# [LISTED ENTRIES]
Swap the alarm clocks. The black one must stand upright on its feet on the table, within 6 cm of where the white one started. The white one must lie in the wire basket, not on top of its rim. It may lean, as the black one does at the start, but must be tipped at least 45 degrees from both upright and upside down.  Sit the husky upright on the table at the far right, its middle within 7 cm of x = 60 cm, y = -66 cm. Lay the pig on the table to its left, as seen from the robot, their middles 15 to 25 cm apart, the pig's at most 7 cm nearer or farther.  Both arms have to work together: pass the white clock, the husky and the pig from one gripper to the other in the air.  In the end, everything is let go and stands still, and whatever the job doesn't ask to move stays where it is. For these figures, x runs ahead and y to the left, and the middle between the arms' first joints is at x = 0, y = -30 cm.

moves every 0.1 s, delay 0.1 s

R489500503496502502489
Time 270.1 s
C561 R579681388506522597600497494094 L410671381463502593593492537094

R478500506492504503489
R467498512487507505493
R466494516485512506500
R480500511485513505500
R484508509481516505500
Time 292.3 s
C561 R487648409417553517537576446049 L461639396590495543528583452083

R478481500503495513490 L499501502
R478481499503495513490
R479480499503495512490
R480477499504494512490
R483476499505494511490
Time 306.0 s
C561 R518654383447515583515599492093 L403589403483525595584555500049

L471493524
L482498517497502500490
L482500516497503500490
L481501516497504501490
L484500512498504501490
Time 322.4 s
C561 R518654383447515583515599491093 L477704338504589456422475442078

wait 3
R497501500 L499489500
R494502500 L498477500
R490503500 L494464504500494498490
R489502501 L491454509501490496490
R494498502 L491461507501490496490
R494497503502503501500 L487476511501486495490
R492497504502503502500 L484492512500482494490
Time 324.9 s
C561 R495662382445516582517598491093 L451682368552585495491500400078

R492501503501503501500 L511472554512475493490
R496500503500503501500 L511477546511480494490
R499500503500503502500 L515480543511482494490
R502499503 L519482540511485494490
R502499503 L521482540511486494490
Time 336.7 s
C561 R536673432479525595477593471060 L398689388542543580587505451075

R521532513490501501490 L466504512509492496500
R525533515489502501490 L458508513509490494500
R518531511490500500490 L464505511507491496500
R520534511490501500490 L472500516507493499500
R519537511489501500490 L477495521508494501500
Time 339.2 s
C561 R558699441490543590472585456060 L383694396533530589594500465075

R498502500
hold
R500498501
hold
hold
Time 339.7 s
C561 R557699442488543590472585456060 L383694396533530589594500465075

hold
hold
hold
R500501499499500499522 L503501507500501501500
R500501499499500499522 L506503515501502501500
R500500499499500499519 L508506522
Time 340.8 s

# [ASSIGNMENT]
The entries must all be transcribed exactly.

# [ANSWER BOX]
Swap the alarm clocks. The black one must stand upright on its feet on the table, within 6 cm of where the white one started. The white one must lie in the wire basket, not on top of its rim. It may lean, as the black one does at the start, but must be tipped at least 45 degrees from both upright and upside down.  Sit the husky upright on the table at the far right, its middle within 7 cm of x = 60 cm, y = -66 cm. Lay the pig on the table to its left, as seen from the robot, their middles 15 to 25 cm apart, the pig's at most 7 cm nearer or farther.  Both arms have to work together: pass the white clock, the husky and the pig from one gripper to the other in the air.  In the end, everything is let go and stands still, and whatever the job doesn't ask to move stays where it is. For these figures, x runs ahead and y to the left, and the middle between the arms' first joints is at x = 0, y = -30 cm.

moves every 0.1 s, delay 0.1 s

R489500503496502502489
Time 270.1 s
C561 R579681388506522597600497494094 L410671381463502593593492537094

R478500506492504503489
R467498512487507505493
R466494516485512506500
R480500511485513505500
R484508509481516505500
Time 292.3 s
C561 R487648409417553517537576446049 L461639396590495543528583452083

R478481500503495513490 L499501502
R478481499503495513490
R479480499503495512490
R480477499504494512490
R483476499505494511490
Time 306.0 s
C561 R518654383447515583515599492093 L403589403483525595584555500049

L471493524
L482498517497502500490
L482500516497503500490
L481501516497504501490
L484500512498504501490
Time 322.4 s
C561 R518654383447515583515599491093 L477704338504589456422475442078

wait 3
R497501500 L499489500
R494502500 L498477500
R490503500 L494464504500494498490
R489502501 L491454509501490496490
R494498502 L491461507501490496490
R494497503502503501500 L487476511501486495490
R492497504502503502500 L484492512500482494490
Time 324.9 s
C561 R495662382445516582517598491093 L451682368552585495491500400078

R492501503501503501500 L511472554512475493490
R496500503500503501500 L511477546511480494490
R499500503500503502500 L515480543511482494490
R502499503 L519482540511485494490
R502499503 L521482540511486494490
Time 336.7 s
C561 R536673432479525595477593471060 L398689388542543580587505451075

R521532513490501501490 L466504512509492496500
R525533515489502501490 L458508513509490494500
R518531511490500500490 L464505511507491496500
R520534511490501500490 L472500516507493499500
R519537511489501500490 L477495521508494501500
Time 339.2 s
C561 R558699441490543590472585456060 L383694396533530589594500465075

R498502500
hold
R500498501
hold
hold
Time 339.7 s
C561 R557699442488543590472585456060 L383694396533530589594500465075

hold
hold
hold
R500501499499500499522 L503501507500501501500
R500501499499500499522 L506503515501502501500
R500500499499500499519 L508506522
Time 340.8 s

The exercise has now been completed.